In a collaboration between the Australian National University, the University of Oxford, and the Beijing Academy of AI, researchers have unveiled an AI system named “3D-GPT.”
This sophisticated string of AI agents enables the generation of 3D environments through simple text prompts.
The paper, available on arXiv, showcases a streamlined and user-friendly approach to 3D asset creation, contrasting to the convoluted workflows involved with traditional 3D modeling.
By simply describing an environment like a “snow-covered peak with bright sunshine in the background,” the AI system will interpret and flesh out the description of the environment and use that to generate code that can be passed into 3D computer graphics software like Blender.
3D-GPT breaks down complex 3D modeling tasks into manageable segments, delegating each segment to specialized AI agents.
The agent’s roles are as follows:
- Task dispatch agent: Interprets the text instructions provided by the user.
- Conceptualization agent: Enriches the initial description by filling in any missing details.
- Modeling agent: Sets the necessary parameters and generates code to manipulate 3D software like Blender.

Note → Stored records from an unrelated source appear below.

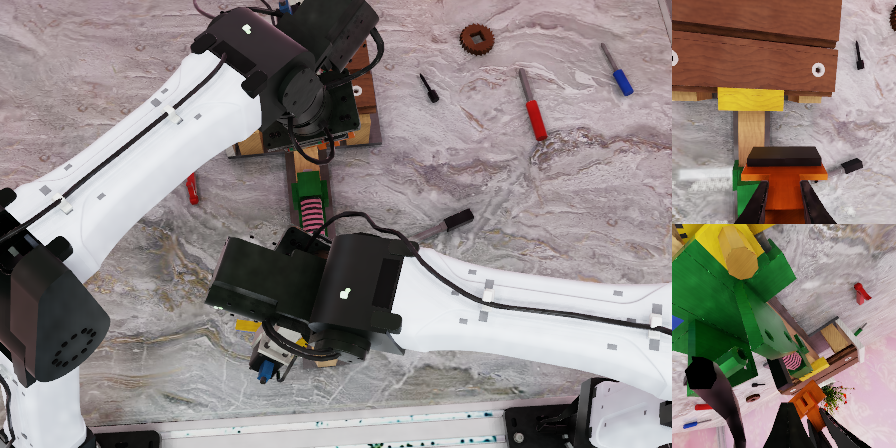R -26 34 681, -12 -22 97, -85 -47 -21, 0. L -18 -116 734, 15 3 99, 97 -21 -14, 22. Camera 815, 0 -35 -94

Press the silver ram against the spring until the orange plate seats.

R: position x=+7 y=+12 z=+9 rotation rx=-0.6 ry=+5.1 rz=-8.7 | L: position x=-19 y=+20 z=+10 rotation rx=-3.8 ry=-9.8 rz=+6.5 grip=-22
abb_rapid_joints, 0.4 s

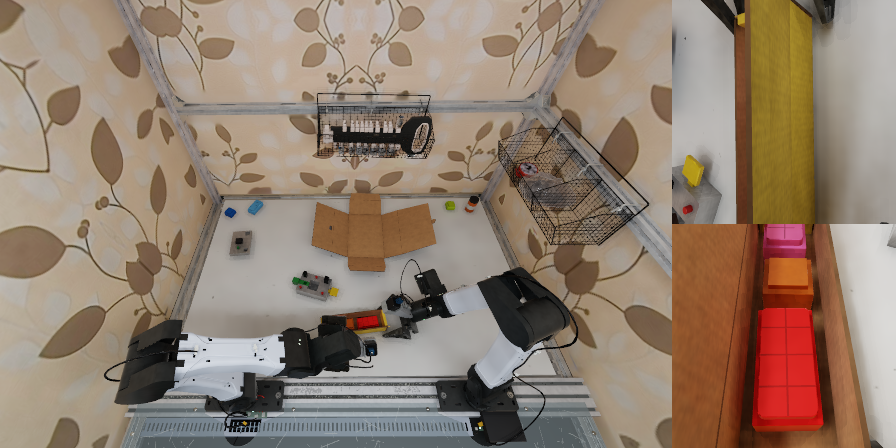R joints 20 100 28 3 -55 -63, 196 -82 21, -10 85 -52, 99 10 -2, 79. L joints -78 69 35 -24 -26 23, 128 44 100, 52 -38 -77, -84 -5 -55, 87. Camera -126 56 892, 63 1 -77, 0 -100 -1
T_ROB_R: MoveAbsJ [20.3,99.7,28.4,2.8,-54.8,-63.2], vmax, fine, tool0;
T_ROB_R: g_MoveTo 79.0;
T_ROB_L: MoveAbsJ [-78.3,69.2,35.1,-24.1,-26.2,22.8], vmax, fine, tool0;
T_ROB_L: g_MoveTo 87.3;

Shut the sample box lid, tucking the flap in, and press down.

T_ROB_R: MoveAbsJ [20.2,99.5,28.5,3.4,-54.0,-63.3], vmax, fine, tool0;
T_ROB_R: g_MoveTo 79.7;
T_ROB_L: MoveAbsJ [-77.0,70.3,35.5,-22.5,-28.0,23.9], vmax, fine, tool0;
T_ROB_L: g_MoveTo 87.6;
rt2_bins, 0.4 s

Using this agent-based structure, 3D-GPT can interpret text prompts, augment descriptions with additional context, and create 3D assets that align closely with the user’s imagination.
Transforming text into 3D worlds
The paper describes how 3D-GPT can take a simple text prompt such as “a misty spring morning, where dew-kissed flowers dot a lush meadow surrounded by budding trees” and breathe life into it, creating a rich 3D scene complete with realistic graphics.
Although the technology has not reached the stage of photorealism, the results are promising.
The researchers are optimistic about the future, stating, “Our empirical investigations confirm that 3D-GPT not only interprets and executes instructions, delivering reliable results, but also collaborates effectively with human designers.”
They believe that their system “highlights the potential of LLMs in 3D modeling, offering a basic framework for future advancements in scene generation and animation.”
As technologies such as the metaverse gain pace, tools like 3D-GPT could become indispensable.
Potential applications span many industries, including gaming, virtual reality, cinema, and multimedia experiences, making 3D content creation more efficient and accessible.
3D-GPT might ring alarm bells for video game designers and 3D modelers, who are already under attack from similar tools integrated into popular design platforms like Unity.